整整十天時間,唐焱全力閉關,終於安撫了皇眼,這得益於他血脈的特殊,也再次得益於血魂樹無私的風險——
皇眼不再反抗,默默收回了黑暗侵襲,安靜的像是個嬰孩,熟睡在了新的家裡,而這一路也把唐焱折騰的精疲力竭,十天的閉關比十天惡戰都要痛苦。
唐焱重返帝國戰場,稍稍瞭解情況,收回了所有鬼族,直接閉關於營地。
長達二十多天的離去,帝國戰場並沒有出現大的變故,雙方打的不可開交,卻誰也奈何不了誰,各方都沒有使出殺招,連北疆侯都剋制住了鬼族,沒有灑向戰場。

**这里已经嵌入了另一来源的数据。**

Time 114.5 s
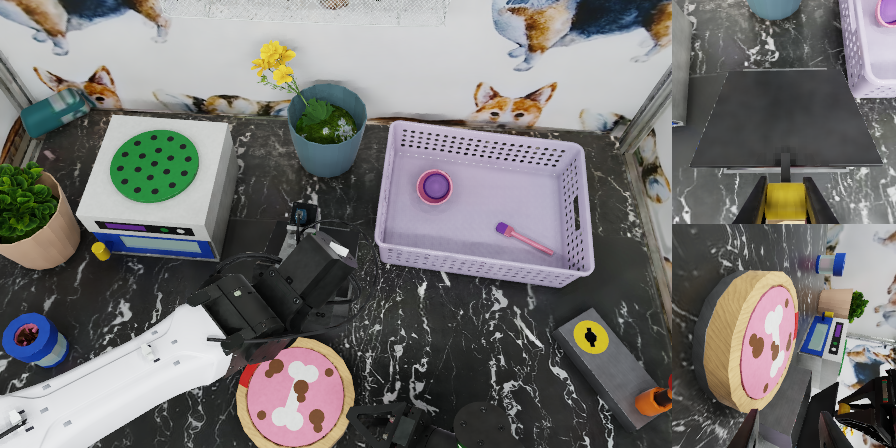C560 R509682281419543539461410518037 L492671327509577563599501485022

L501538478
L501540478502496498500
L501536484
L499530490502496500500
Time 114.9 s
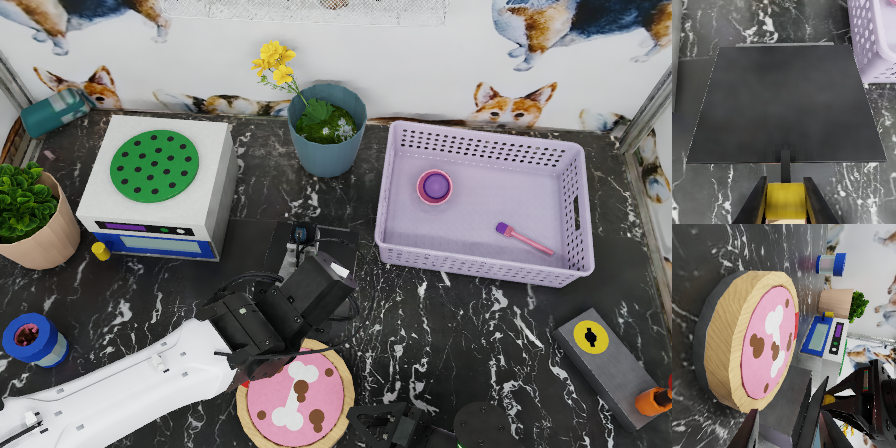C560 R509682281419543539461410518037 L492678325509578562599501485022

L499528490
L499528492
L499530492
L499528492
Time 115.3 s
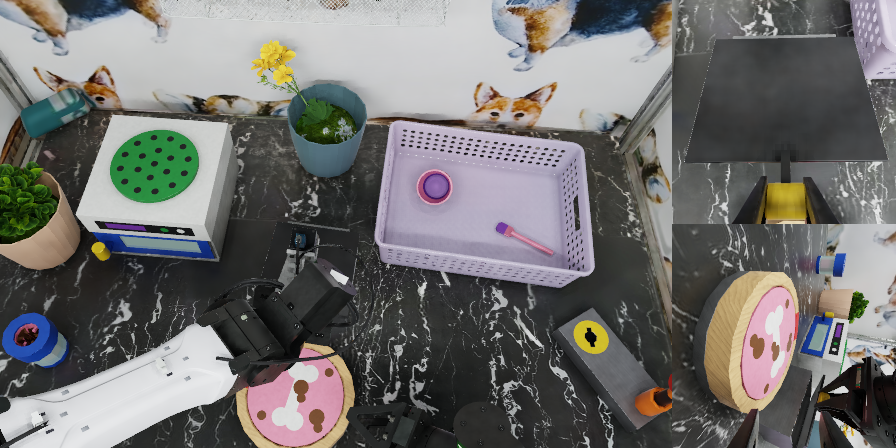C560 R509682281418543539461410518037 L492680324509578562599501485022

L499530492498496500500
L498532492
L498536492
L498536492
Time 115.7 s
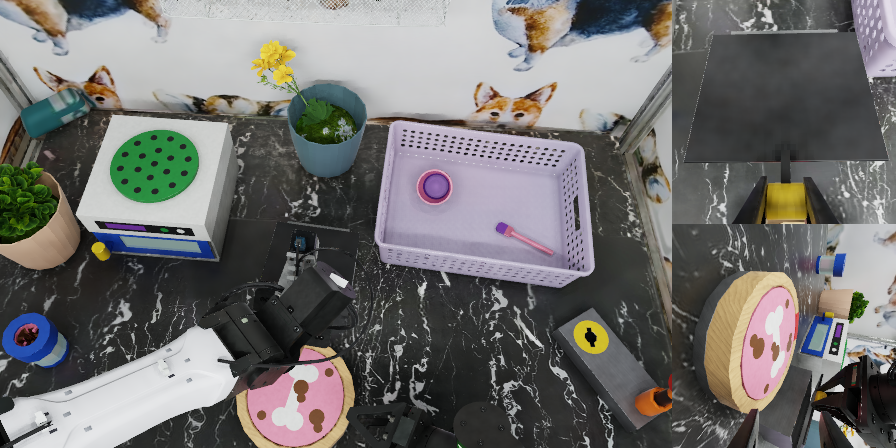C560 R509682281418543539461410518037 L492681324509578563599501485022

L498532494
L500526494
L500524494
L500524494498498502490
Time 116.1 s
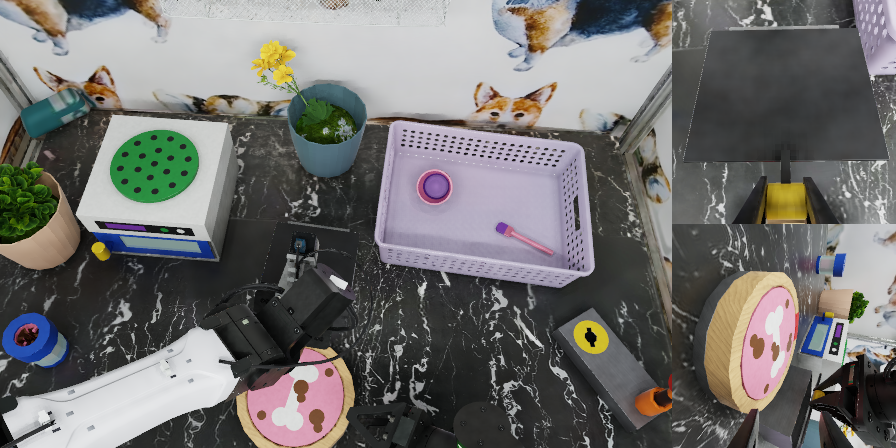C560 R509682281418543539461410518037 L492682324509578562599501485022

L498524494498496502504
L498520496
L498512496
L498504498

雙方高層都預感到對方隨時可以下殺招,戰場隨時可以發生劇變,可誰都沒有最先出手。
唐焱的離開和迴歸都沒有驚動外人,直接閉關在了北疆侯的大帳。
他繼續孕養著皇眼,默默恢復著狀態。
他清楚妖女肯定會來,也清楚費魯克肯定會來。但兩者到來的時間都會非常延後,因為……他們需要做全面的準備。
而唐焱正好可以利用這段時間恢復到最佳,也利用更多的時間孕養皇眼,不奢求短時間內控制,起碼能發揮些作用。哪怕是丁點的作用,因為是甦醒皇眼,威力肯定不俗,堪比殺招也不為過。
地獄世界裡,肉人厄土被安置到了西北部。
至於目的,自然是要當作墳主培養。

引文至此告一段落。